The carbon tax and liability

Published in The Rationalist, Vol.95, Summer 2014, as "The Death of a perfectly good tax"

When the abolition of the carbon tax was passed in the Senate in July, Tony Abbott and his collaborators were triumphant. Those who had systematically peddled the populist myth that the tax was a bad thing had apparently been vindicated. If this is not the greatest political hoax, and the greatest failure of public policy ever perpetrated in Australia, then what is?
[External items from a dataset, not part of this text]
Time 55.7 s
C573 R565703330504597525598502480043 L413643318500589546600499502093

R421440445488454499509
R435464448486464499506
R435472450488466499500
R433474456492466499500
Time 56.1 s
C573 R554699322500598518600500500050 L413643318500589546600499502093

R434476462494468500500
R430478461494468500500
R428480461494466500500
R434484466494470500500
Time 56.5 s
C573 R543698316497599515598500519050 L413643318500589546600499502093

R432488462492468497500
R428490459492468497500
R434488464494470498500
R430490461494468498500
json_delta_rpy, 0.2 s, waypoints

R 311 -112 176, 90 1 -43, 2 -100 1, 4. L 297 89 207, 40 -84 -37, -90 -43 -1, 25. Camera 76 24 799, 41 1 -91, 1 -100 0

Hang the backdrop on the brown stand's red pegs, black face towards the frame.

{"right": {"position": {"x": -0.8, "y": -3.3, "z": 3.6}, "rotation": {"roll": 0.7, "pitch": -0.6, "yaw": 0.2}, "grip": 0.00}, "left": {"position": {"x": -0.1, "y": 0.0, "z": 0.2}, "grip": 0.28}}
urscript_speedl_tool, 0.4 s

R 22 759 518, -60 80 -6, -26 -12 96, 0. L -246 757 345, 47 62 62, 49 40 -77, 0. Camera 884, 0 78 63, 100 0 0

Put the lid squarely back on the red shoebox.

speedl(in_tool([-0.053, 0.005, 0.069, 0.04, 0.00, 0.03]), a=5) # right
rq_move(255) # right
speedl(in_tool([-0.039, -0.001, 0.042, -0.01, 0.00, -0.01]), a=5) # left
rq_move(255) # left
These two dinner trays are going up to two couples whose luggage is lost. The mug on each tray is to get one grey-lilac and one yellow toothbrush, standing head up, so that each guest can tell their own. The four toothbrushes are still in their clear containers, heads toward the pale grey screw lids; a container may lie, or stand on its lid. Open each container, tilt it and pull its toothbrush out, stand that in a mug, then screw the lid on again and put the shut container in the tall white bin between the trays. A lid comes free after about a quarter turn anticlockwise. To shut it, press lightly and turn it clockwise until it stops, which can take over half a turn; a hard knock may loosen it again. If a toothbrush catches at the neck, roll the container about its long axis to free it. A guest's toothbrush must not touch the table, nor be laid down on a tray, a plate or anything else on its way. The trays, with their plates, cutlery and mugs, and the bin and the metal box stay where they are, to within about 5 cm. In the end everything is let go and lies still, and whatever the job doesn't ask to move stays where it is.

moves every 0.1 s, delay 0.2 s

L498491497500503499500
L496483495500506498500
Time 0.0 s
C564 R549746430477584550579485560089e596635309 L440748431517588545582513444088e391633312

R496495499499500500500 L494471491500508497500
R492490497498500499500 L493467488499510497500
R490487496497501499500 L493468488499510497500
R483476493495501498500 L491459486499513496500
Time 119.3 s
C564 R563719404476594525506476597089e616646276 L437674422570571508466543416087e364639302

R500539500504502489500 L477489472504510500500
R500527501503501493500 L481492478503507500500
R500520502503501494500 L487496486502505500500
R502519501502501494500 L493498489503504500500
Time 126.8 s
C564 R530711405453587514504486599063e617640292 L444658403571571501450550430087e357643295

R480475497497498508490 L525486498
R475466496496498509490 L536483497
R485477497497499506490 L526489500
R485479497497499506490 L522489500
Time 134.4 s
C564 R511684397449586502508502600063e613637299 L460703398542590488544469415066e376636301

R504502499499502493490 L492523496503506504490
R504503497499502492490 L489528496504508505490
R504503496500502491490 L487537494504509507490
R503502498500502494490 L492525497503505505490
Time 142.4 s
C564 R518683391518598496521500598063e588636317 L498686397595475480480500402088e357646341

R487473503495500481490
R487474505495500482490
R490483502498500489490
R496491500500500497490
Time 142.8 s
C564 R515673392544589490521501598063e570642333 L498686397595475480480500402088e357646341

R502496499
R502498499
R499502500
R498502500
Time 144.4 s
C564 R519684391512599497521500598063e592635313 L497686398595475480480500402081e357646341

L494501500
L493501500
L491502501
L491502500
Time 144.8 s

The carbon tax was working well. It had reduced carbon emissions. It had contributed relatively little to electricity price rises. Most recent price rises had been due to extensive and unnecessary over-investment in electricity distribution infrastructure. The tax had enabled cleaner energy production to be more competitive with dirty coal-fired plants. Consumers who had been disadvantaged by the price rises had been adequately compensated through other measures. The tax was working exactly as it was meant to.

With the abolition of the tax, all this is reversed. Big coal generators will receive billions in compensation. Cleaner gas-fired electricity plants and renewable energy providers will now find it harder to compete against coal. This will happen even without any malicious tampering with the Renewable Energy Targets.

There was no damage to the economy due to the carbon tax. It was moving the economy in a positive direction. Such a tax is the textbook economic solution to dealing with pollution due to a negative externality. The cost to the environment needs to be internalised in the market. A tax is the simplest way to do it. Tony Abbott, who has studied economics, knows this.

The tax was not toxic. Its abolition is toxic. Carbon pollution will increase as a result. The budget will be worsened. Tax revenue will now have to be raised in other ways, most likely in ways that will hit the poor and benefit the rich and the big polluters. The so-called budget emergency was just another ruse.

The campaign to abolish the tax was a cynical device to dupe the Australian public to win votes. Regrettably the punters fell for it. But that, of course, was not the only motivation by the conspirators of deception. Their motivation was ideological. Market fundamentalists cannot accept that markets can fail, because the solution requires government intervention. This is ideologically abhorrent to the right wing mentality. They therefore cling to denial and rejection of scientific evidence, rather than adjusting their prejudices.

But what of the consequences of their actions, and of the long-term damage that will result? Will the climate deniers be held responsible? There have been several recent cases where former politicians have been hauled before courts and commissions to account for their actions.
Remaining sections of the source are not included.